Looking over this year’s schedule, a few films jumped out, including Limo Ride, a boozy, hilarious romp of a tale which exemplifies the idea of a doc that doubles as or blurs with fiction. What also jumped out at me was the broad offerings of documentary shorts. With four shorts programs as well as shorts paired with feature length films, there are more than 25 short docs at the fest. The breadth and variety of short-form documentaries is one of the things that sets Thin Line apart in the region’s increasingly crowded film festival scene, and so, rather than review or rank the features at this year’s festival, I thought I’d deep dive into the shorts they are bringing to the area. Here are six films to look for, and for a full film schedule and lineup, go here.

Blockbusted – February 21, 10 p.m. (Shorts Compilation 4)

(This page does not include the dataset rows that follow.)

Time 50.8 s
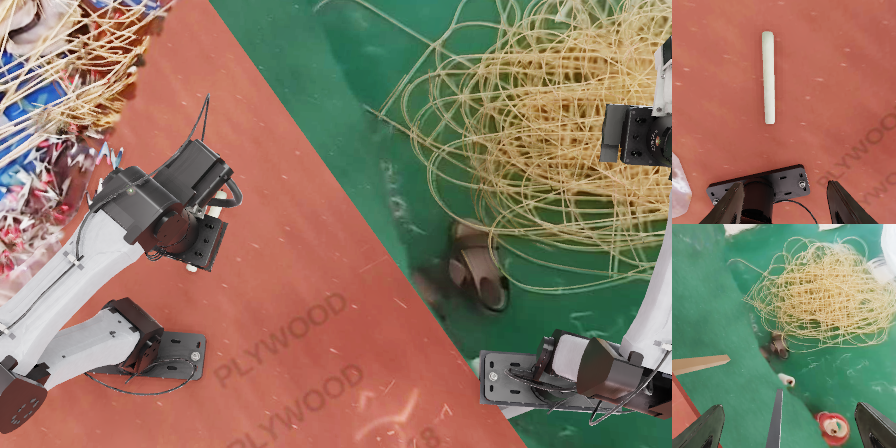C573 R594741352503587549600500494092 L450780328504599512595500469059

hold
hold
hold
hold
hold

Telling a story in 5 minutes is no easy task. Telling a story about the fall of a corporation and its resonance in the cultural history of nation in five minutes is damn near impossible. Blockbusted gets close with a rapid-fire doc short that feels, in parts, like the Blair Witch Project and a Michael Moore project. Shot on video as an homage to the medium that symbolizes the rise and fall of the corporation that once dominated the home movie distribution business, the film is a montage of moments from the closing day of a random Blockbuster video store. Comprised of interviews with customers, shots of employees, and candid images from inside the store and out in the parking lot, Blockbusted is simple and in many ways unremarkable film, but thoughtful directing and editorial self-control make for five minutes of footage that touches on broad themes.

 

Finding Faulkner – February 21, 12 p.m. (Shorts Compilation 3)

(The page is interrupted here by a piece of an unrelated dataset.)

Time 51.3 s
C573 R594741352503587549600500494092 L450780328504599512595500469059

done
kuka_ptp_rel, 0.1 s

Sharie Vance’s Finding Faulkner is a documentation of a failed investigation. Vance is curious about her famous last name, and travels with her father to Mississippi to try and track down family records that could prove her relation to the great southern author William Faulkner. She brings her father along for the ride. A retired trucker, Vance’s father is a man of few words, often prickly, disinterested, introverted and frustratingly aloof. As the film unfolds, he becomes its central character, and Finding Faulkner unfolds as an attempt by a daughter to connect with her father and heal their strained relationship. The film gets a bit too didactic at times and spells things out where it could have let the images and actions speak for themselves. But ultimately Vance’s father comes across as an intriguing paternal archetype – the closed-off man, the silently suffered soul – lending Finding Faulkner real emotional resonance.

 

The Bottom Rung – February 20, 5 p.m. (Shorts Compilation 2)

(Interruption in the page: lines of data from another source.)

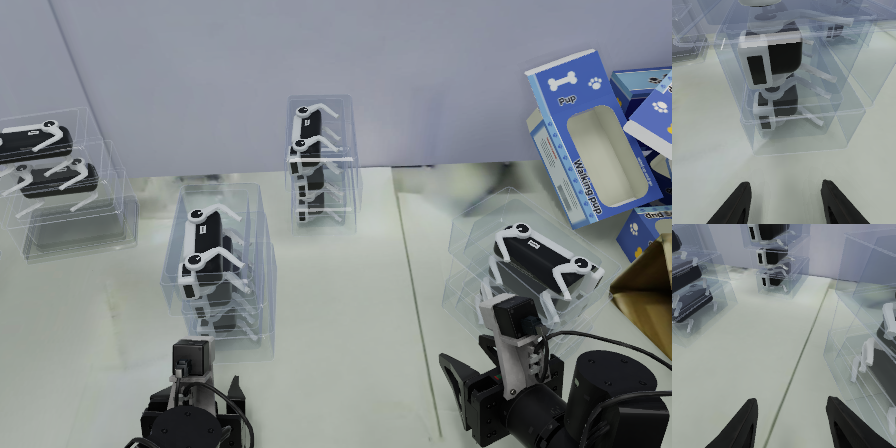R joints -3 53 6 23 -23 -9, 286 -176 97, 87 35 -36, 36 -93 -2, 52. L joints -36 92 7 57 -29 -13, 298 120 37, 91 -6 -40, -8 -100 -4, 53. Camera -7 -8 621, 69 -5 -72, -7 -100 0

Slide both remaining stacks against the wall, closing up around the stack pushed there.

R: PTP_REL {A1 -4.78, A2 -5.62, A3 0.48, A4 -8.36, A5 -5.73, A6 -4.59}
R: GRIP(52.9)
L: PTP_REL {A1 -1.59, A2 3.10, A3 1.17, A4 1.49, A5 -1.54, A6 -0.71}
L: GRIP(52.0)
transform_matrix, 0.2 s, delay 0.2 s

This film should play strongly with the local crowd up in Denton. It revolves around a close-knit circle of aspiring comics living in Denton, capturing their humor and banter, and inter-cutting moments of introspection and reflection about life at the lowest levels of the comedy circuit. The Bottom Rung shows that while we all dream of realizing greatness, life’s circumstances – from talent to location – can work against the dreams and the drive. As a doc or a story, The Bottom Run doesn’t break too much new ground, but it possesses sporadic moments of legitimate humor and its own, particular warmth.

 

Fishing For Unicorns – February 21, 10 p.m. (Shorts Compilation 4)

This may be my favorite short doc of the twenty or so I watched before the fest. It tells the story of Joe Everett, a bass fisherman living in Southern California who dreams of breaking the bass fishing world record, currently jointly held by a guy in Japan and someone who caught a huge “donkey” of a fish (as Everett refers to the big ones) way back in 1932. To achieve his end, Everett devotes himself totally. During the three months of the big fish season, he fishes for 10 hours a day and works at his job making surfboards for another 10 hours, living for months on just a few hours of sleep a night.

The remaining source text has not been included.